The emulator supports two primary types of storage: virtual disk images for standard DOS drives (A:, B:, C:, D:) and direct access to the host filesystem via a mapped network drive (H:).

Virtual Floppy and Hard Disks (Drives A:, B:, C:, D:)

The emulator supports up to two floppy disk drives (A: and B:) and up to two hard disk drives (C: and D:). Disk images are stored on the SD card.

The emulator expects the following file paths and names for the disk images:

• Floppy Drive 0 (A:): \\XT\\fdd0.img
• Floppy Drive 1 (B:): \\XT\\fdd1.img
• Hard Drive 0 (C:): \\XT\\hdd.img
• Hard Drive 1 (D:): \\XT\\hdd2.img

Important Notes:

• The disk type (floppy or hard disk) is determined by the drive number it is assigned to in the emulator, not by the filename itself.
• The emulator automatically determines the disk geometry (cylinders, heads, sectors) based on the size of the image file. Ensure your disk images have standard sizes for floppy disks (e.g., 360KB, 720KB, 1.2MB, 1.44MB) for proper detection. For hard disks, the geometry is calculated based on a standard CHS (Cylinder/Head/Sector) layout.

Host Filesystem Access (Drive H:)

For seamless file exchange, the emulator can map a directory from the host filesystem and present it as drive H: in the DOS environment. This feature is implemented through the standard DOS network redirector interface (INT 2Fh, Function 11h).

This is ideal for development, allowing you to edit files on your host machine and access them instantly within the emulator without modifying disk images.

How It Works

The emulator intercepts file operations for drive H: and translates them into commands for the host’s filesystem. To enable this drive, you must run the MAPDRIVE.COM utility within the emulator.

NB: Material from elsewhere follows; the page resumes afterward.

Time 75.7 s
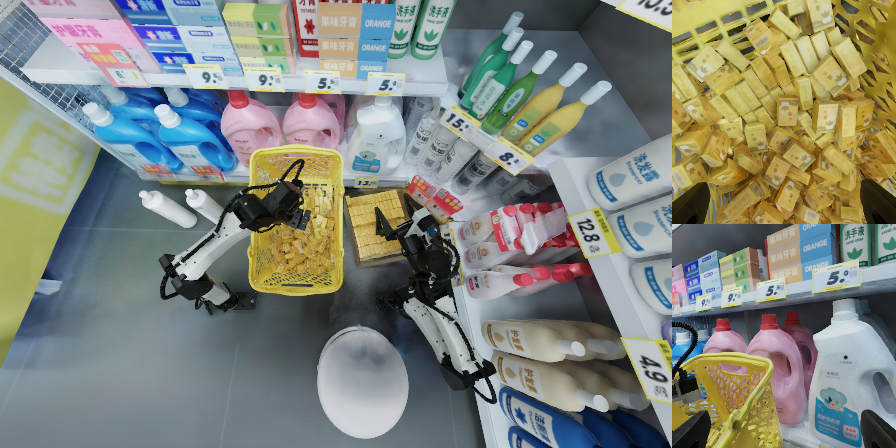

The mapped directory depends on the platform:

• On Windows builds: Drive H: maps to the C:\\FASM directory by default.
• On Linux builds: Drive H: maps to the /tmp directory by default.
• On Pico builds (RP2040/RP2350): Drive H: maps to the //XT// directory on the SD card.

MAPDRIVE.COM Utility

The tools/mapdrive.asm source file can be assembled into MAPDRIVE.COM using FASM. This utility registers drive H: with the DOS kernel as a network drive.

Prerequisite: Before using MAPDRIVE.COM, ensure your CONFIG.SYS file contains the line LASTDRIVE=H (or higher, e.g., LASTDRIVE=Z). This tells DOS to allocate space for drive letters up to H:, allowing MAPDRIVE.COM to successfully create the new drive.

To use it:

1. Assemble mapdrive.asm to mapdrive.com.
2. Copy mapdrive.com to your boot disk image (e.g., fdd0.img or hdd.img).
3. Run MAPDRIVE.COM from the DOS command line.
4. Add MAPDRIVE.COM to your AUTOEXEC.BAT to automatically map the drive on boot.

🔧 Hardware Configuration

The Pico-286 emulator is designed to run on Raspberry Pi Pico (RP2040) based hardware. 🍓

🎛️ Supported Components

• ⌨️ PS/2 keyboard and mouse
• 💾 SD card for storage
• 📺 VGA and HDMI for video output
• 🔊 Audio output
• 🎮 NES gamepad

🏗️ Minimal Configuration

• 🍓 Raspberry Pi Pico (RP2040)
• 🧠 External PSRAM chip (minimum 8MB recommended) connected via SPI.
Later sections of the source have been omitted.